"Then I saw another sign in heaven, great and amazing, seven angels with seven plagues, which are the last, for with them the wrath of God is finished."
(Revelation 15:1)
In Revelation, there’s continuing prophetic layering as the Apostle gives us new snapshots in the massive tapestry of the world between the first and second advents of Christ. His concern is not to give us a chart or a chronological timeline; rather, John wants us to consider from various angles and multiplied experiences of the people of God, that the sovereign Lord is moving every detail of human history toward the grand culmination of the eternal reign of His Son. In that reign, the redeemed will find eternal rest and worship while the unbelieving will face eternal wrath.

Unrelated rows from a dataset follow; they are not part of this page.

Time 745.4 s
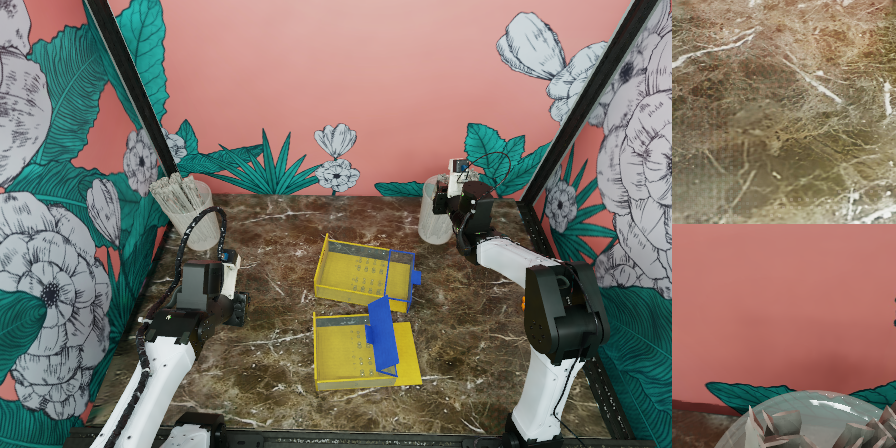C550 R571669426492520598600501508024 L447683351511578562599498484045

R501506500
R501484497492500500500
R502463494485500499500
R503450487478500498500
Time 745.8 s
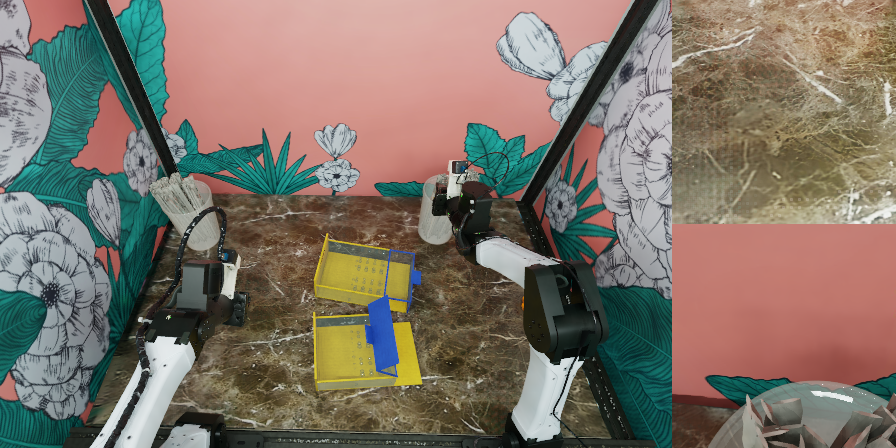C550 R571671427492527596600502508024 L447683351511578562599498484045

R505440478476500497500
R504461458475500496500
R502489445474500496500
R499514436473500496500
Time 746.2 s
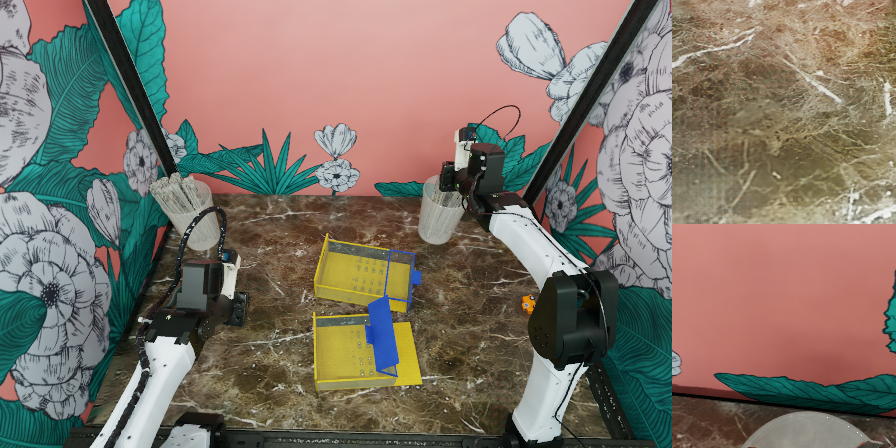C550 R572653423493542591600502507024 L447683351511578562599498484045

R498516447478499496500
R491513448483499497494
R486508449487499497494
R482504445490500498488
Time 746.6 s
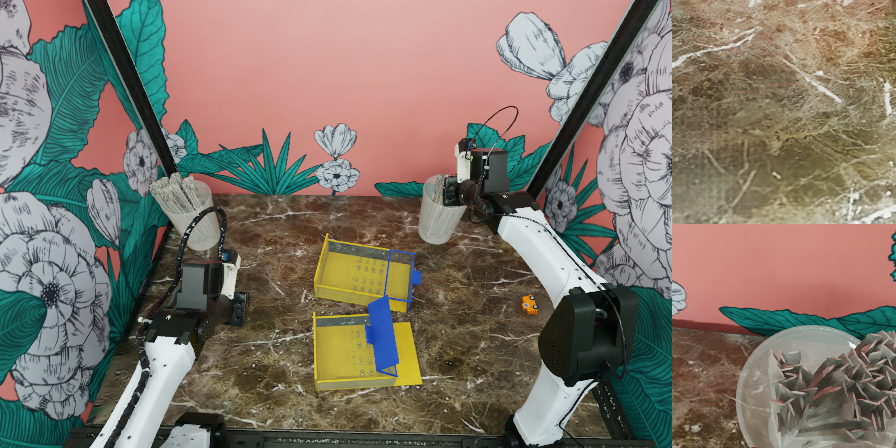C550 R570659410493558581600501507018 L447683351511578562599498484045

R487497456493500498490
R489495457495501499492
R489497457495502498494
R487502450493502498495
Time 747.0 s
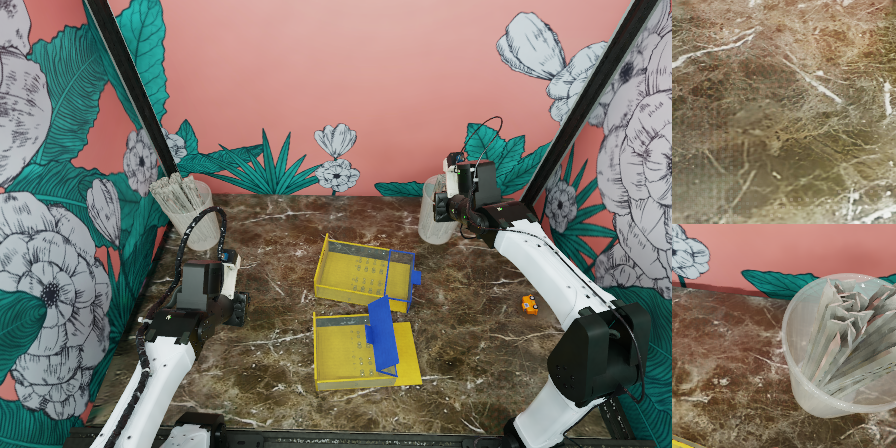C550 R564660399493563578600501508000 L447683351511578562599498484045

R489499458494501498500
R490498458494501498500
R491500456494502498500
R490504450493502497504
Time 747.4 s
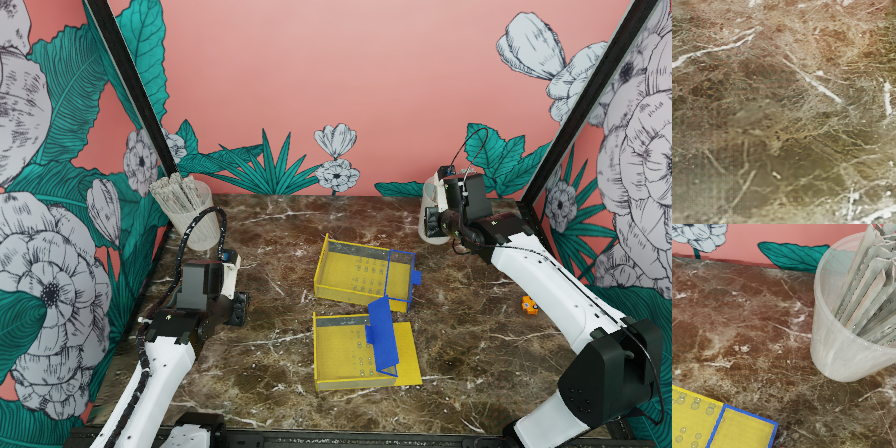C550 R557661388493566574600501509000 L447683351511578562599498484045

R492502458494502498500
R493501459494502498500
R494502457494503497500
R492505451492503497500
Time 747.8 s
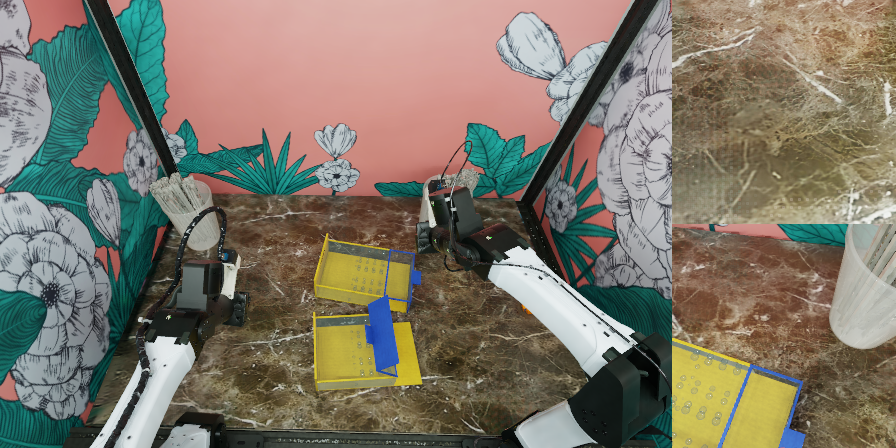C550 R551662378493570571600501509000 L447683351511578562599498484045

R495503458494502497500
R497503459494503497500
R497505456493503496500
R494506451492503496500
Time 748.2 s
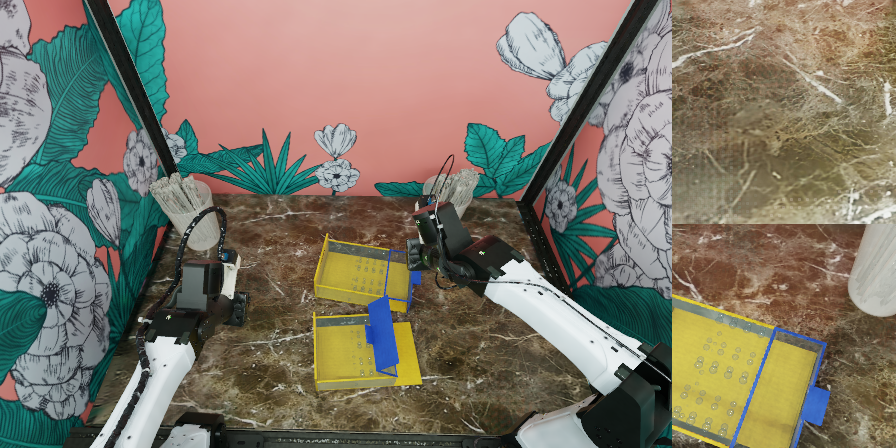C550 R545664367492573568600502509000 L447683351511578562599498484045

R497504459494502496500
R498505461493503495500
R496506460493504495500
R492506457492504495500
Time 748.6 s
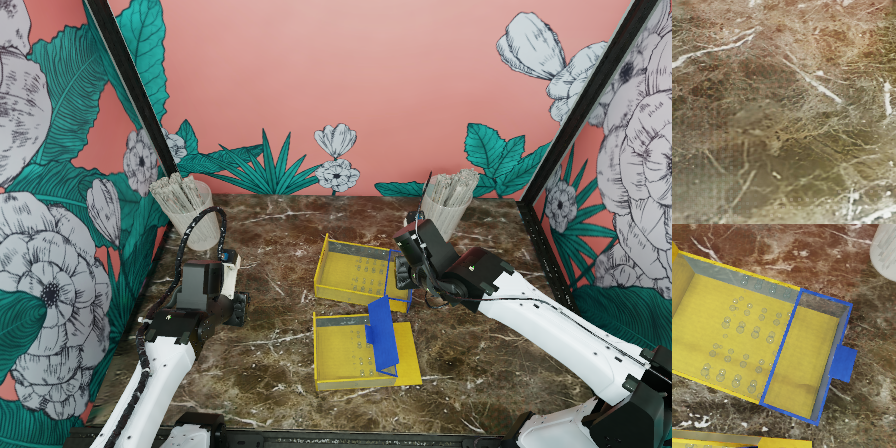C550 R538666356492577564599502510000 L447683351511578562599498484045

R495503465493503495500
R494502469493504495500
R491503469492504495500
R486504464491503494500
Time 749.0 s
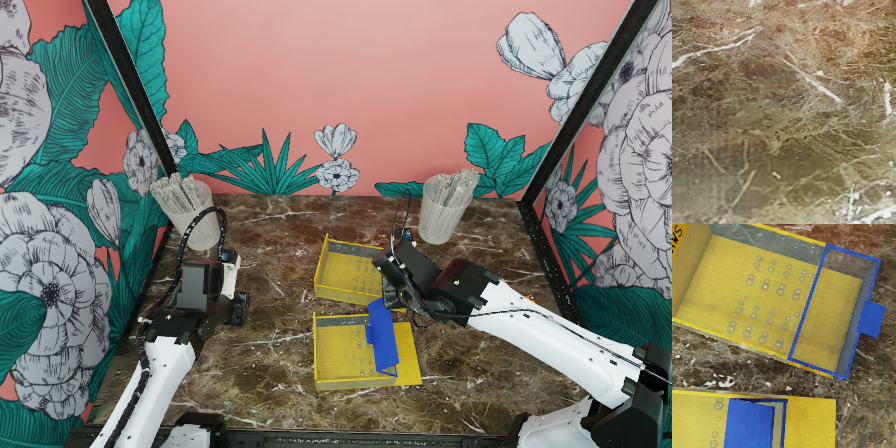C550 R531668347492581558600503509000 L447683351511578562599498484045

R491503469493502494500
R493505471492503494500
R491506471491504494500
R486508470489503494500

God’s wrath unfolds at various stages throughout humanity until the final assize when His judgments are complete. That’s what John aims for in the prophetic language of the seven bowls. This great sign pictures “seven angels who had seven plagues, which are the last, because in them the wrath of God is finished.” We’ve already noted how the end of the seven seals (6:12-17; 8:1) and seven trumpets (11:15-19) bring us to the culmination of judgment shown by the great harvest in 14:14-20. The bowls of wrath do the same with language borrowed from Exodus 7-15. He intends to help us grasp the finality of judgment by what the Lord did to Egypt plague by plague until the last plague. The plagues in Egypt, then, are the type of which the last plagues are the antitype. Since the disciples viewed the “last days” as that period from Christ’s ascension to His return, therefore, the bowl plagues would extend throughout the course of the latter-day period, from Christ’s first to second coming. The full portrait of God’s wrath will be finished when all the bowl visions have been painted on the heavenly canvas. Then “the wrath of God is finished,” brought to the grand conclusion planned before the foundation of the world.